I've found the misstake. This code is not doing the right matrix multiplication.
Mat E = new Mat();
Core.multiply(cameraMatrix.t(),fundamental, E);
Core.multiply(E, cameraMatrix, E);
I changed this to
Core.gemm(cameraMatrix.t(), fundamental, 1, cameraMatrix, 1, E);
which is now doing the right matrix multiplication.

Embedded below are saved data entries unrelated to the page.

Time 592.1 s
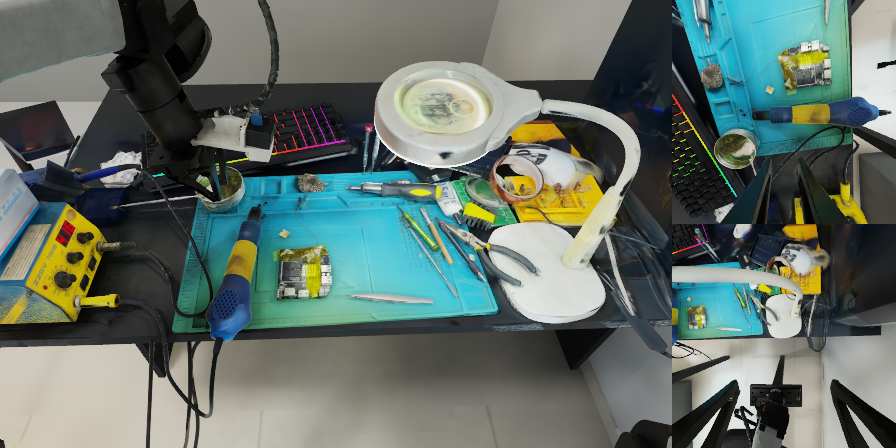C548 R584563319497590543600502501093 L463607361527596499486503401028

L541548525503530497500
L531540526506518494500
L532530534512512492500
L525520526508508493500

As far as I can get ir from the documentation, Core.multiply is doing the multiplication for each element. not the dot product of row*col.
First, unless you computed the fundamental matrix by taking explicitly into account the inverse of the camera matrix, you are not in the calibrated case, hence the fundamental matrix you estimate is not an essential matrix. This is also quite easy to test: you just have to eigen-decompose the fundamental matrix and see whether the two non-zero eigen-values are equal (see § 9.6.1 in Hartley&Zisserman's book).
Second, both the fundamental matrix and the essential matrix are defined for two cameras and do not make sense if you consider only one camera. If you do have two cameras, with respective matrices K1 and K2, then you can obtain the essential matrix E12, given the fundamental matrix F12 (which maps points in I1 to lines in I2), using the following formula (see equation 9.12 in Hartley&Zisserman's book):
E12 = K2T . F12 . K1
In your case, you used K2 on both sides.